Compare Zechariah 4:7;
Jeremiah 51:25.
We naturally, then, apply this part of the symbol to some strong and mighty
nation - not a nation, necessarily, that issued from a mountainous region but a
nation that in strength resembled a mountain.
Burning
with fire - A mountain in a blaze; that is, with all its woods on fire, or,
more probably, a volcanic mountain. There would perhaps be no more sublime
image than such a mountain lifted suddenly from its base and thrown into the
sea. One of the sublimest parts of the Paradise Lost is that where the poet
represents the angels in the great battle in heaven as lifting the mountains -
tearing them from their base - and hurling them on the foe:
“From
their foundations heaving to and fro,
They
plucked the seated hills, with all their load,
Rocks, waters, woods, and by the
shaggy tops
Uplifting, bore them in their
hands,” etc.
Book
vi.
The
poet, however, has not, as John has, represented a volcano borne along and cast
into the sea.
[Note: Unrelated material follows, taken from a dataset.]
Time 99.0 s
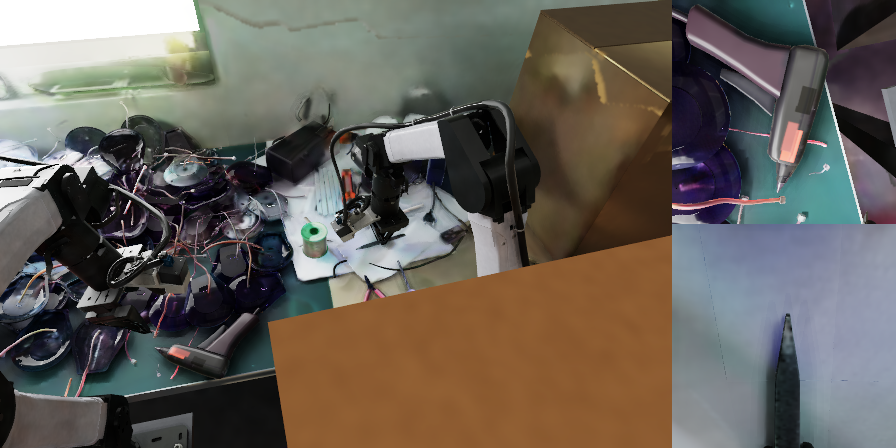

The symbol employed here would denote some fiery, impetuous,
destructive power. If used to denote a nation, it would be a nation that was,
as it were, burning with the desire of conquest - impetuous, and fierce, and
fiery in its assaults - and consuming all in its way.
Cast
into the sea - The image is very sublime; the scene, should such an event occur,
would be awfully grand. As to the fulfillment of this, or the thing that was
intended to be represented by it, there cannot be any material doubt. It is not
to be understood literally, of course; and the natural application is to some
nation, or army, that has a resemblance in some respects to such a blazing
mountain, and the effect of whose march would be like casting such a mountain
into the ocean. We naturally look for agitation and commotion, and particularly
in reference to the sea, or to some maritime coasts. It is undoubtedly required
in the application of this, that we should find its fulfillment in some country
lying beyond the sea, or in some seacoast or maritime country, or in reference
to commerce.
And
the third part of the sea became blood - Resembled blood; became as red as
blood. The figure here is, that as such a blazing mountain cast into the sea
would, by its reflection on the waters, seem to tinge them with red, so there
would be something corresponding with this in what was referred to by the
symbol. It would be fulfilled if there was a fierce maritime warfare, and if in
some desperate naval engagement the sea should be tinged with blood.
And
the third part of the creatures which were in the sea, and had life, died - The
effect was as if one-third of all the fish in the sea were cut off. Of course
this is not to be taken literally. It is designed to describe an effect,
pertaining to the maritime portion of the world, as if a third portion of all
that was in the sea should perish. The natural interpretation would be to apply
it to some invasion or calamity pertaining to the sea - to the islands, to the
maritime regions, or to commerce. If the whole description pertains to the
Roman empire, then this might be supposed to have particular reference to
something that would have a bearing on the maritime parts of that empire.
And
the third part of the ships were destroyed - This also pertains to the same
general calamity, affecting the commerce of the empire. The destruction of the
“ships” was produced, in some way, by casting the mountain into the sea -
either by their being consumed by the contact with the burning mass, or by
being sunk by the agitation of the waters. The essential idea is, that the
calamity would be of such a nature as would produce the destruction of vessels
at sea - either naval armaments, or ships of commerce. In looking now for the
application or fulfillment of this, it is necessary:
(a)to
find some event or events which would have a particular bearing on the maritime
or commercial part of the world; and,
(b)some such event or events that,
on the supposition that they were the things referred to, would be properly
symbolized by the image here employed:
(1)
If the first trumpet had reference to the invasion of Alaric and the Goths,
then in this we naturally look for the next succeeding act of invasion which
shook the Roman empire, and contributed to its fall.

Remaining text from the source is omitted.